Line 27: Char 21: runtime error: member access within null pointer of type 'ListNode' (solution.cpp)
SUMMARY: UndefinedBehaviorSanitizer: undefined-behavior prog_joined.cpp:36:21 

What am I doing wrong?

Answer 1

There are two issues:

• After delete head you should not do return head as then you return a reference to freed memory, and the testing platform will certainly access that in order to test the result, leading to undefined behavior (or this error you got). Instead, you should return nullptr

• The while condition should first check that fast is not nullptr before checking what fast->next is, so these conditions should appear in reversed order.

With those fixes it will work.

Still, it is a pity that your code needs yet another pointer (temp) to walk through the list in order to find the node that precedes slow. It would be better to make sure slow is pointing to that preceding node to begin with... then you don't need that extra traversal through the list.
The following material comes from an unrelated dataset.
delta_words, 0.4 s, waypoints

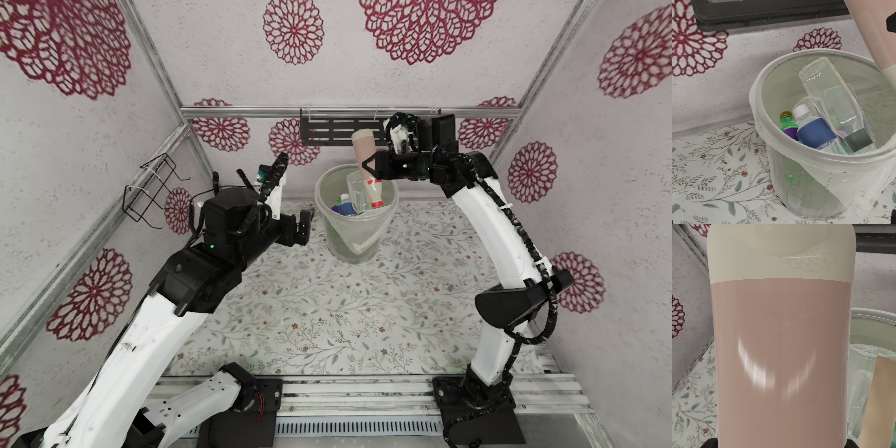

You can achieve this by giving fast two steps advantage before starting the (first) loop.

Here is the code with the two problems fixed, and with the improvement I mentioned above:

class Solution {
public:
    ListNode* deleteMiddle(ListNode* head) {
        if (head == nullptr) {
            return nullptr;
        }
        
        if (head->next == nullptr) {
            delete head;
            return nullptr; // Don't return a reference to freed memory!
        }

        ListNode *slow = head;
        // Already advance `fast` with 2 steps, 
        //   so `slow` ends up BEFORE the node to delete
        ListNode *fast = head->next->next; 
        
        // First check that the fast pointer is not nullptr before accessing `->next`
        while (fast && fast->next) { 
            slow = slow->next;
            fast = fast->next->next;
        } 
        
        // No need for `temp` when we make sure `slow` is at the preceding spot
        // Reuse `fast` for referencing the node to delete
        fast = slow->next;
        slow->next = fast->next;
        delete fast;
        
        return head;
    }
};